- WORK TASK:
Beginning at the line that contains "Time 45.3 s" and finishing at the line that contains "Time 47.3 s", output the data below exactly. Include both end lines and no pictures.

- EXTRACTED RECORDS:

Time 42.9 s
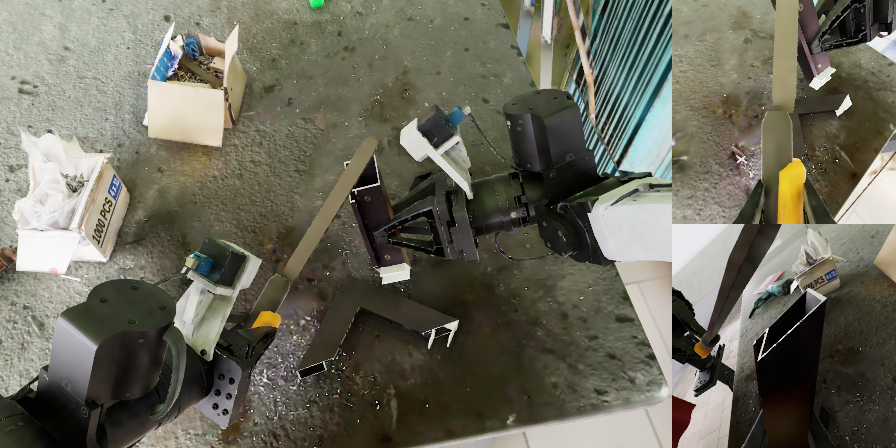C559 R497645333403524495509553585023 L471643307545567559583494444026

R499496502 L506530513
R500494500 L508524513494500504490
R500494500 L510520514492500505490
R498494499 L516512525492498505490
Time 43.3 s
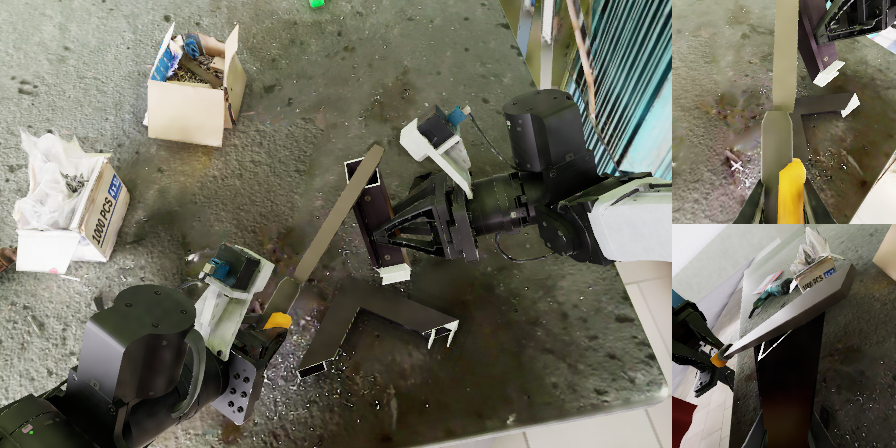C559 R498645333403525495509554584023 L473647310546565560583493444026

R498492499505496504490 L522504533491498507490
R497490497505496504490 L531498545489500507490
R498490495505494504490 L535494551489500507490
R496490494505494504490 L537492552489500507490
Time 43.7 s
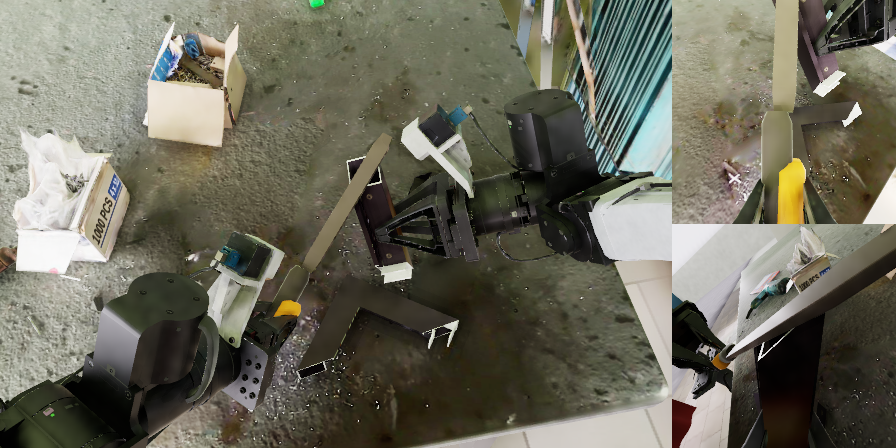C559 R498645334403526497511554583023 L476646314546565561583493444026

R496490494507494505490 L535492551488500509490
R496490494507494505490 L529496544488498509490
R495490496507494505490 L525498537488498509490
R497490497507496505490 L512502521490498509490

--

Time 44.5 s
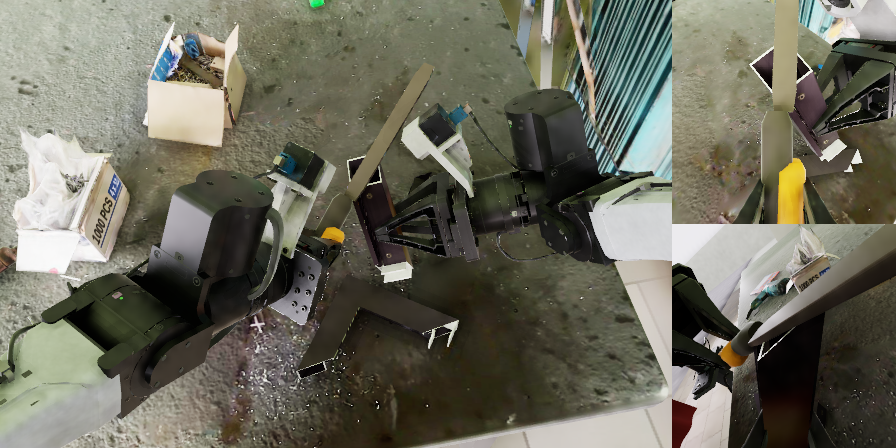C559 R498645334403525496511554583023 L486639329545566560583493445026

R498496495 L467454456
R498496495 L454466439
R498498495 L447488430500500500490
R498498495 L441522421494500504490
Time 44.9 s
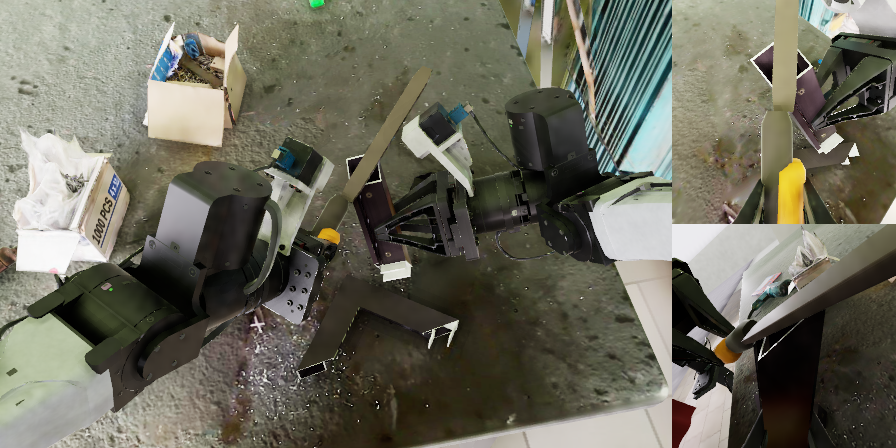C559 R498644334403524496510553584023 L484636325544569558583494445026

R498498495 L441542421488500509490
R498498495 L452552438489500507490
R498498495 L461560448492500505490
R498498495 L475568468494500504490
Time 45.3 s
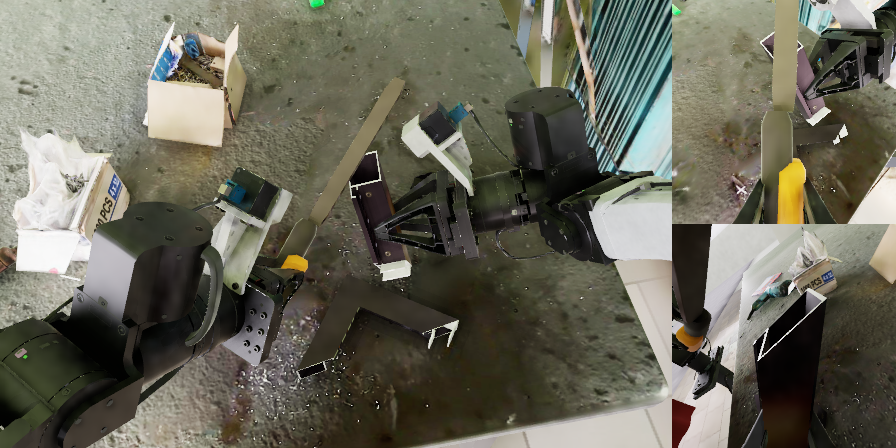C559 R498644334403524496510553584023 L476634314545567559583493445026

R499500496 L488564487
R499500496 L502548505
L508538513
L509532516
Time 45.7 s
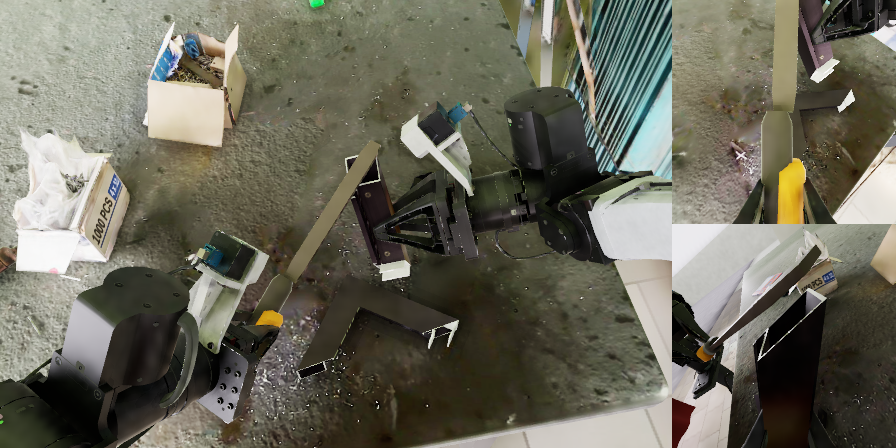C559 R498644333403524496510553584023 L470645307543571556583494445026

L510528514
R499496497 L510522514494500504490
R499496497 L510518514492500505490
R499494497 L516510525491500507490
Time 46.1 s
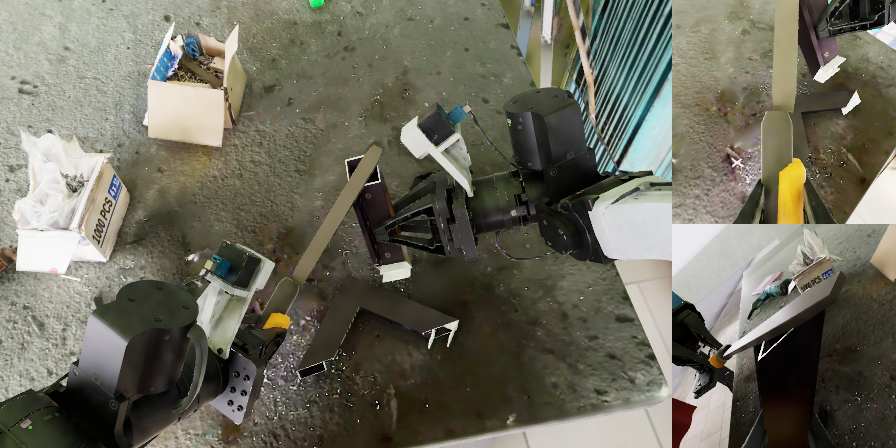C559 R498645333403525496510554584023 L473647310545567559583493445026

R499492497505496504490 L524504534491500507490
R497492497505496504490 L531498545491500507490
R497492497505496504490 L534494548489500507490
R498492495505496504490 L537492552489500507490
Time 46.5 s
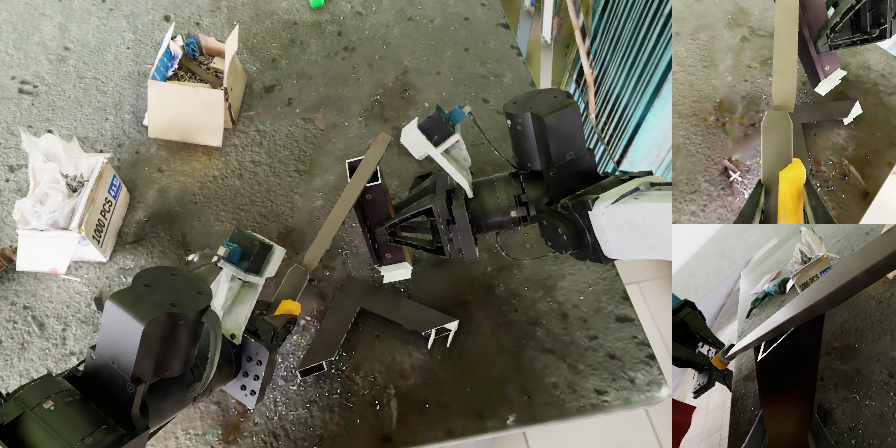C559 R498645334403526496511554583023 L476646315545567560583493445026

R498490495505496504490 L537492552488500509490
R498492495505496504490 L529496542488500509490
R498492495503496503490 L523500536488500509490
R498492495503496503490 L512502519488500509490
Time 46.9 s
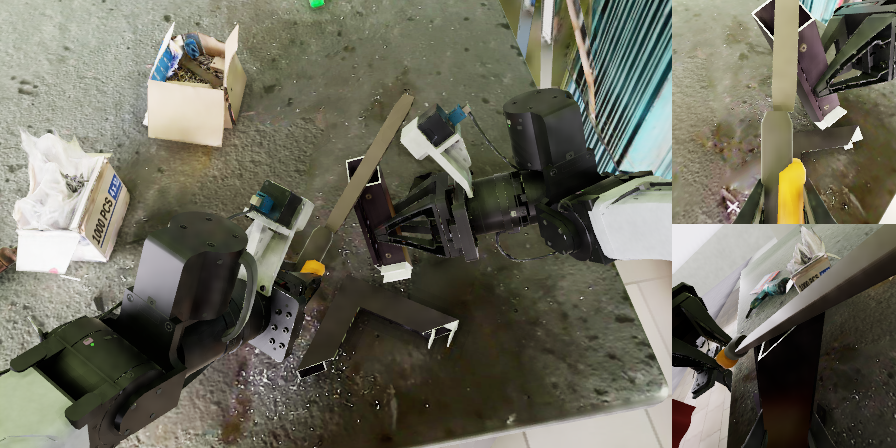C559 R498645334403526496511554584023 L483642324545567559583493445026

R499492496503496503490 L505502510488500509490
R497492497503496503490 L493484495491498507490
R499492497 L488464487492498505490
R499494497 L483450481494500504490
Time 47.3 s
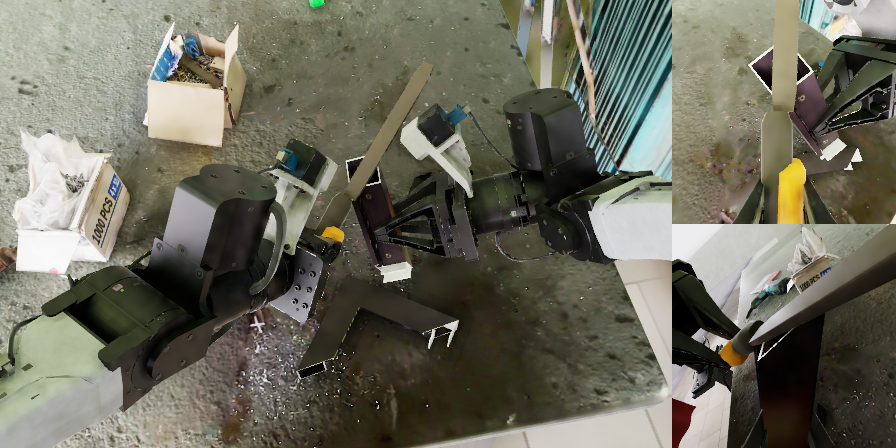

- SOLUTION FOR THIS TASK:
Time 45.3 s
C559 R498644334403524496510553584023 L476634314545567559583493445026

R499500496 L488564487
R499500496 L502548505
L508538513
L509532516
Time 45.7 s
C559 R498644333403524496510553584023 L470645307543571556583494445026

L510528514
R499496497 L510522514494500504490
R499496497 L510518514492500505490
R499494497 L516510525491500507490
Time 46.1 s
C559 R498645333403525496510554584023 L473647310545567559583493445026

R499492497505496504490 L524504534491500507490
R497492497505496504490 L531498545491500507490
R497492497505496504490 L534494548489500507490
R498492495505496504490 L537492552489500507490
Time 46.5 s
C559 R498645334403526496511554583023 L476646315545567560583493445026

R498490495505496504490 L537492552488500509490
R498492495505496504490 L529496542488500509490
R498492495503496503490 L523500536488500509490
R498492495503496503490 L512502519488500509490
Time 46.9 s
C559 R498645334403526496511554584023 L483642324545567559583493445026

R499492496503496503490 L505502510488500509490
R497492497503496503490 L493484495491498507490
R499492497 L488464487492498505490
R499494497 L483450481494500504490
Time 47.3 s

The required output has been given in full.